If dependent chapels were public buildings for community use, then private chapels were the opposite. These were buildings or rooms whose use was restricted to a specific small group of people, and it is precisely because of this restriction that I have chosen to use the term ‘private chapel’. There is some merit in Rawlinson's term ‘household chapel’, but ‘private’ seems to suit my categorisation better, in sharp contrast to the public dependent chapels. Nicholas Orme has defined them, including those spaces called oratorium or oratories, as places of private prayer, unconsecrated and not for Mass or other services, though, as Orme acknowledges, licences were granted in the later Middle Ages for portable altars and for Masses to be said in oratories too. Two types of private chapel have been identified: secular private chapels and monastic grange chapels (i.e. those sited on farms owned and run by monastic communities). This chapter will consider how both types were regulated, where they were built and by whom, and who made use of them. It will also assess what rights a private chapel might obtain. Some gained permission for baptism, marriage and, in a few exceptional cases, burial. These are the key issues for understanding how private chapels fit within the ecclesiastical landscape.
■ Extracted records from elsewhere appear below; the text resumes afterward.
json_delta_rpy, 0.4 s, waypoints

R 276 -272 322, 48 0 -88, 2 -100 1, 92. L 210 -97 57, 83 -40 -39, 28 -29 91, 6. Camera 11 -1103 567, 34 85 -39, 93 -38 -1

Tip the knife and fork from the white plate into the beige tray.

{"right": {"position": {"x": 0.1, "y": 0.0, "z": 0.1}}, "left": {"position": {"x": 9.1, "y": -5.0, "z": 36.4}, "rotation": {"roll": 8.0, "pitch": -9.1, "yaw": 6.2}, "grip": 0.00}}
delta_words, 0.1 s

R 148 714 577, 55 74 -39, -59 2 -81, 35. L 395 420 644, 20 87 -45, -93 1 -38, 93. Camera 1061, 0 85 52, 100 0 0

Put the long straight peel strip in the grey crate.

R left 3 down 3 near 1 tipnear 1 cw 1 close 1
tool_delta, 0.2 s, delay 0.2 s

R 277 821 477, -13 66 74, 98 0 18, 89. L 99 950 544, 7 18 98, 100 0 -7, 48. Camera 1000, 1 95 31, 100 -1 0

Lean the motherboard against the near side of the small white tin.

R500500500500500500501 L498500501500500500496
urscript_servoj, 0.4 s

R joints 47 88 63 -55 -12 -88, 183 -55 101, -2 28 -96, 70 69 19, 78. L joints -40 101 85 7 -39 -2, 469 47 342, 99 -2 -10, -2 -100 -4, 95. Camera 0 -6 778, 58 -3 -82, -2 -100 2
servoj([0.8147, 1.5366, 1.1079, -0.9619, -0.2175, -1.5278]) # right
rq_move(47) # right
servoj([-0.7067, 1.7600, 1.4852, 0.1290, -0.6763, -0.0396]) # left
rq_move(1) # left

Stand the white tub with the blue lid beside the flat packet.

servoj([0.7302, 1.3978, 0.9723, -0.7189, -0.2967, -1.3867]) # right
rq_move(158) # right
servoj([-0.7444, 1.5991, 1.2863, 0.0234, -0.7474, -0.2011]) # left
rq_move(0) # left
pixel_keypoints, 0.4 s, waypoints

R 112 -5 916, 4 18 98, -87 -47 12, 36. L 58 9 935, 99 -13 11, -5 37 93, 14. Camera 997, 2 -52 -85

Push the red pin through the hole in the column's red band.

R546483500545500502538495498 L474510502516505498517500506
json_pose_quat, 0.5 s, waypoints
It is important that we distinguish between private chapels and chantries. Pounds's definition is valuable: an oratory or private chapel was employed ‘for the devotions of a family or other small group’, whereas a chantry was a chapel reserved for Masses for a specific purpose, usually ‘the repose of the souls of its founder and his family’. Chantry chapels could be present within another chapel structure and it is possible that some private chapels were effectively chantries. As Simon Roffey highlights, a chantry was technically ‘a service rather than a physical entity’, so the chantry Mass could take place in any church, and chantries could be either permanent or temporary. Consequently, this chapter is primarily focused on private chapels, though there will be some discussion of the evidence for chantries within private chapels.

Licensing a private chapel

Licences for the celebration of Mass in private chapels are an important source of information on their locations, functions and users, because such places of worship were, according to canon law, required to have a licence from the local bishop.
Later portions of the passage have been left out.